Eddie Jefferson on Jazz Profiles

Sunday, February 12, 2017 - 2:00pm to 7:00pm
Sid Gribetz presents a special radio broadcast celebrating the career of vocalist Eddie Jefferson this Sunday, February 12, 2017 from 2:00-7:00 PM EST on for Jazz Profiles.
Eddie Jefferson was the progenitor of the style known as “vocalese”, the writing of lyrics to the improvised solos on jazz instrumental recordings.
Jefferson was born on August 3, 1918 in Pittsburgh. His father was in show business, and Pittsburgh back in the day was a jazz town of vitality and Eddie began professionally as a child in song and dance acts with local friends such as Erroll Garner.
As a young man, Eddie plied his trade as a dancer on the traveling black entertainment circuit, working on the same bills opposite jazz greats such as Coleman Hawkins during the “Body And Soul” years. Along with his dance partner Irv Taylor, Jefferson would while away the time on the road listening to songs on a portable record player, and they would conceive lyrics to go along with the soloists on the records, whether of Prez and Herschel Evans and Buddy Tate with Count Basie, or Chu Berry with Cab Calloway, or popular bands. Jefferson was also influenced by the scat singing and surrealism of Leo Watson, and the arrival of Charlie Parker and bebop gave another perspective.
From this background emerged a new style of jazz singing. Just as the jazz soloist created a new melody in improvising, Jefferson canonized the recorded solos and invested them with fixed life as songs of their own. It is often said that the purpose of the solo is to tell a story. Jefferson’s lyrics interpreted these stories, and also told his own. His experience from the jazz life would be the chronicles he made of “Body and Soul”, “Now’s The Time” or “So What”. Or he would tell his own love stories (“Disappointed”), or spin yarns of fanciful tales turning Lester Young’s version of “It’s Only A Paper Moon” in to a take off of a trip to space on “Come Along With Me”, or reworking “A Night In Tunisia” as an exotic desert fantasy.
The first public breakthrough remains the most famous - in 1949, on a visit to Sweden, James Moody recorded a version of the standard “I’m In The Mood For Love” with a stunning solo. The record took off in the states, and Eddie Jefferson wrote lyrics to that solo that would become “Moody’s Mood For Love” (There I Go, There I Go...). King Pleasure made the first recording of the song, and that immediately put the genre on the map. Annie Ross and others would soon follow. And Eddie Jefferson teamed up with Moody, becoming both the singer with his touring band, and road manager, throughout the 1950's. Meanwhile, groups such as Lambert Hendricks and Ross took up the cudgels, and vocalese became a sensation.
But the popularity of jazz faded in the 1960's and Jefferson was forced to support himself outside of music. With the beginnings of a jazz revival in the 1970's Eddie was back. He teamed with the young saxophone player Richie Cole and toured the country, and Eddie was also a big part of the jazz loft scene in Soho and the Bowery in New York City at places like Bond Street and The Tin Palace.

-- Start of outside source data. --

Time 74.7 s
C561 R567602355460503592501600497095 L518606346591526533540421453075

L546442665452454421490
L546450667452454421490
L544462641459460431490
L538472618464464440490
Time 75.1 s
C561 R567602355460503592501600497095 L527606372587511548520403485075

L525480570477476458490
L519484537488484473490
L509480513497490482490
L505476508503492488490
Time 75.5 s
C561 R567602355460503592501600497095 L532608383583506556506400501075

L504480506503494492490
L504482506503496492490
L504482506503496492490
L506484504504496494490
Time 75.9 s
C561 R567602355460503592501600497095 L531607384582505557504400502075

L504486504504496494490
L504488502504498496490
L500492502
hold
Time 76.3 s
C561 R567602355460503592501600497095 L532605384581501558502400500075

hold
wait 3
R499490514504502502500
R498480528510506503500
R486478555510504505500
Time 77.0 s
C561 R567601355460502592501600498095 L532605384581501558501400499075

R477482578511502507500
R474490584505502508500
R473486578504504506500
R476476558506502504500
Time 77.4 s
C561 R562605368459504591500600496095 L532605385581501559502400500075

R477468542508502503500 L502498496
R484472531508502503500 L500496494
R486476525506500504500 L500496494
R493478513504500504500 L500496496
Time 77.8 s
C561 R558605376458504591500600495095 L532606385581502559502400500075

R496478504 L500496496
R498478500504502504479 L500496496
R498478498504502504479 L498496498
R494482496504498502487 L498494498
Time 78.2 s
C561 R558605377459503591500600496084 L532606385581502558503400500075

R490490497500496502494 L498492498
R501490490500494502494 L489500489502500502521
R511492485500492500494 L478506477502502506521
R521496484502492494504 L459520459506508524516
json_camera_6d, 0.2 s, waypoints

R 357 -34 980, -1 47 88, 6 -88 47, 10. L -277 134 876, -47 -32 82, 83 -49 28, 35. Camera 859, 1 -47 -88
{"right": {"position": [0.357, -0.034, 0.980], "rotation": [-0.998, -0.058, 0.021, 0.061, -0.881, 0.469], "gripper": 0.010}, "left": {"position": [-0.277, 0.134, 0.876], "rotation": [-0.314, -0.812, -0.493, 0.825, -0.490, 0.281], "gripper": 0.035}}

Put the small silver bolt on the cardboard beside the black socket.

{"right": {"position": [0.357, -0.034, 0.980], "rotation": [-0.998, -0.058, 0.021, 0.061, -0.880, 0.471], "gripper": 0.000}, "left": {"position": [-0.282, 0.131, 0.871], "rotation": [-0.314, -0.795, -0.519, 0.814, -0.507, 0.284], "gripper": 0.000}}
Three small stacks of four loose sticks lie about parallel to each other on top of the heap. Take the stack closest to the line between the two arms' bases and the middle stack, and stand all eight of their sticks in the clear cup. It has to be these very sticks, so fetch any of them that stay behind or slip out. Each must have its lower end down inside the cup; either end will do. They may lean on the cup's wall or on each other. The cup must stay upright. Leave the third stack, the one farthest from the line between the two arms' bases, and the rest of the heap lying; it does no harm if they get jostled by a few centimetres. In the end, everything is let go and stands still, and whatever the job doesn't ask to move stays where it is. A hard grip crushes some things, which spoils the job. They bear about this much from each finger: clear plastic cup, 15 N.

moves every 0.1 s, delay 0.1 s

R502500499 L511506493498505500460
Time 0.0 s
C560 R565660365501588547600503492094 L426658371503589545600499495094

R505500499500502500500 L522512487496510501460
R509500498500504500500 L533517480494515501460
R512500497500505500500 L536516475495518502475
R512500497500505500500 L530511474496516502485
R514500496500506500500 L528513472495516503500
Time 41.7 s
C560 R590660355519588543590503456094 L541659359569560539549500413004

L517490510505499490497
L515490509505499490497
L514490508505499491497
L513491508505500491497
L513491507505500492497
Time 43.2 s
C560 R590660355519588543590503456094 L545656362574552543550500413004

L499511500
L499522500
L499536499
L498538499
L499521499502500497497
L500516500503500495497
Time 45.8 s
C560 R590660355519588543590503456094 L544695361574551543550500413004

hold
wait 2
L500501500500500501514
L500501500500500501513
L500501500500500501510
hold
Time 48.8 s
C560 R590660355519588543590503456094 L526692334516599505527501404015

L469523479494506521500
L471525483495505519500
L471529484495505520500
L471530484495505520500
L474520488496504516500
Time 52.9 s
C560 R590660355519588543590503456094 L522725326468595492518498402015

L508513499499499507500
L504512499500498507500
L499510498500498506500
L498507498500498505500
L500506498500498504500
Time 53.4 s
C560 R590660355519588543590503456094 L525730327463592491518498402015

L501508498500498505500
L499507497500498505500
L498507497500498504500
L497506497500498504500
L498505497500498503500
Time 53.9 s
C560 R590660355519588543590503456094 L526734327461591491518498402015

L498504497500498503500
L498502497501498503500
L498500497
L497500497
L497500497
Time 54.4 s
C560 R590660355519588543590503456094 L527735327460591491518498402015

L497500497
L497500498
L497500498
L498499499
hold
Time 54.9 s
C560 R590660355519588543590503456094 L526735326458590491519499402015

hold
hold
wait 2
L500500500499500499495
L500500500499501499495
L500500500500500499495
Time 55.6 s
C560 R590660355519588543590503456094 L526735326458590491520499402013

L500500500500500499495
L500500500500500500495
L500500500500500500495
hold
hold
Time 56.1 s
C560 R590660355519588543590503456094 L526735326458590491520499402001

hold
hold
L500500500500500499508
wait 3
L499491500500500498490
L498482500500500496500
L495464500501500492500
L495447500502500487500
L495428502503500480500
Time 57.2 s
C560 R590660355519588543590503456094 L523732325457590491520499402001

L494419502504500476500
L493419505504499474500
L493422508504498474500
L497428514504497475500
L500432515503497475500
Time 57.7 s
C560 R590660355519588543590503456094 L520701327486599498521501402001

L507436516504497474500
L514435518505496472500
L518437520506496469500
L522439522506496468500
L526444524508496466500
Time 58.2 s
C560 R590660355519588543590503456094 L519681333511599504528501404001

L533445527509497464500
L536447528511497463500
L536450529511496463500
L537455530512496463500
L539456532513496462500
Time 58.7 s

Unfortunately, this comeback ended when Eddie was senselessly murdered in 1979, while leaving his performance outside Baker’s Keyboard Lounge in Detroit.
But the vocalese tradition is firmly established, in popular groups such as The Manhattan Transfer or New York Voices, great jazz singers of the past, and young vocalists today. And it all started with Eddie Jefferson.
We’ll be presenting all this history and playing his records on the five hour program.